Just minutes after they set out, his parents telephone Krishna Kurup about their son's scheme. Various mishaps on the way end up with Madhavan deciding to visit as himself. Unaware of the change in plan, Krishna Kurup and his wife Thanakam treat Shambhu as the prospective groom and Madhavan as the driver. They dote over Shambhu, ignoring Madhavan, who is unaware of the impression that Kurup and his wife are under. The situation gets tougher for Madhavan due to his eccentric behavior towards the Kurup family. Shobha, who also mistakes Shambhu for the prospective fiancé, falls in love with him.

Meanwhile Sardar Koma Kurup has been in constant fight with his cousin Krishna Kurup for many years. Both are trying to capture power at the Nethaji Club, a reputed social club, for personal reasons. Damodaran, a.k.a. Damu, impersonates a lawyer, enters Koma Kurup's house, and wins his trust. Damu's real intention is to kill Koma Kurup, making it look like an accident and marry his daughter Aruna so that he can grab the whole property. But one after another, Damu's attempts to kill Koma Kurup fail. Damu nearly gets himself killed each time in the process. Then Shivan, in the guise of Damu's brother, arrives at Koma Kurup's house. Shivan, who is Damu and Shambu's friend, pretends to be a heart patient. He instantly succeeds in winning the heart of Aruna, destroying Damu's plans.

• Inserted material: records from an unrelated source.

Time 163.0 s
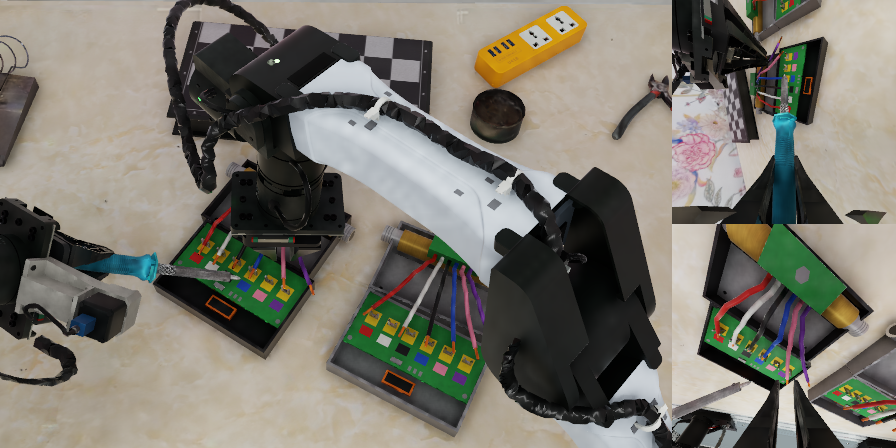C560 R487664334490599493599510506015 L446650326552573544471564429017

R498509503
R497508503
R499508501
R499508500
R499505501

Thus the two love stories, one between Shambhu and Shobha and the other between Shivan and Aruna, bloom side by side. This chain of events pits Shambhu and Shivan against Madhavan and Damu, respectively. Unable to bear Shambhu's progress, Madhavan hires Kadathanatt Pappan Gurukkal a known goon to beat up Shambhu, but instead the goons themselves get beaten up by the adept Shambhu. This incident makes Shambhu go all out against Madhavan and he tries to force Krishna Kurup to conduct the marriage in three days. But then Madhavan's parents make a surprise visit to Sardar Krishna Kurup's house. They discover Shambhu's foul play. Krishna Kurup realizes his mistake and chases Shambhu away and decides to get Shobha married to Madhavan.

However, Shobha is in love with Shambhu and adamant that she will not marry Madhavan. The marriage venue and date are fixed. At the same time, Sardar Koma Kurup also finds out that his daughter is in love with Shivan, falls for Damu's words and drives Shivan out. At the marriage venue, both Shambhu and Shivan are denied entry. They then inform the police that Krishna Kurup has hidden gold at the marriage hall. The police enter the venue and a long fight packed with several comic incidents ensues. In the end, with the help of the police inspector, Shambhu marries Shobha and Shivan marries Aruna. Everything ends well and both couples start their married life with everyone's blessings including the dejected Madhavan and Damu.

==Production==
The story of this film was by Jagadish.

==Soundtrack==
The music was composed by K. J. Joy and the lyrics were written by 	Panthalam Sudhakaran.

| No. | Song | Singers | Length (m:ss) |
|---|---|---|---|
| 1 | "Dhanumaasakkulirala" | P. Jayachandran, K. S. Chithra, Chorus |  |
| 2 | "Thumbi Manchaleri Vaa" | M. G. Sreekumar, Lathika |  |

==Reception==
Upon release, this film was a huge hit at the box office. It is a senseless comedy flick without a strong plot or any emotional scenes. It is usually categorized as one of the best comedy films to have ever made in Malayalam cinema. The repeated telecasts on TV channels have made it a cult film.